ASDL continues to pay off -- I like how the AltPart and NumRangePart
variants fit into the existing schema. (See the diff of osh.asdl)
If anyone is interested I can explain the WordPart representation a little
more. It's a little different than existing shells but I think very clean.
The next step will be actually integrating these two algorithms into the
code.

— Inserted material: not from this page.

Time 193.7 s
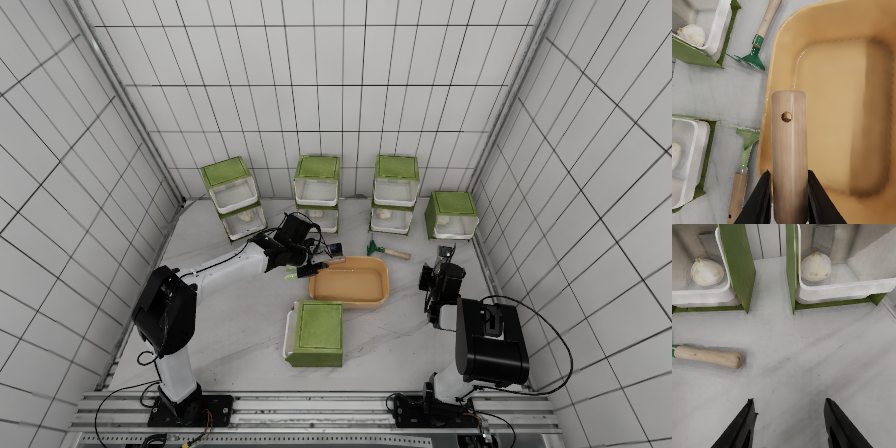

I guess that BraceDetect will go into osh/cmd_parse.py -- so that
the expanded tree is preserved in the LST. We will need to convert brace
expansion to Oil.
BraceExpand could actually be a "compile stage" step in an optimized
interpreter/compiler, because it's INDEPENDENT of any input like
variables. For the Python prototype, I'll just put it in core/cmd_exec.py.
I'll update this thread with more details as I implement them. Hopefully
this is giving people a sense of how I'm doing things. Feel free to ask
questions if things don't make sense.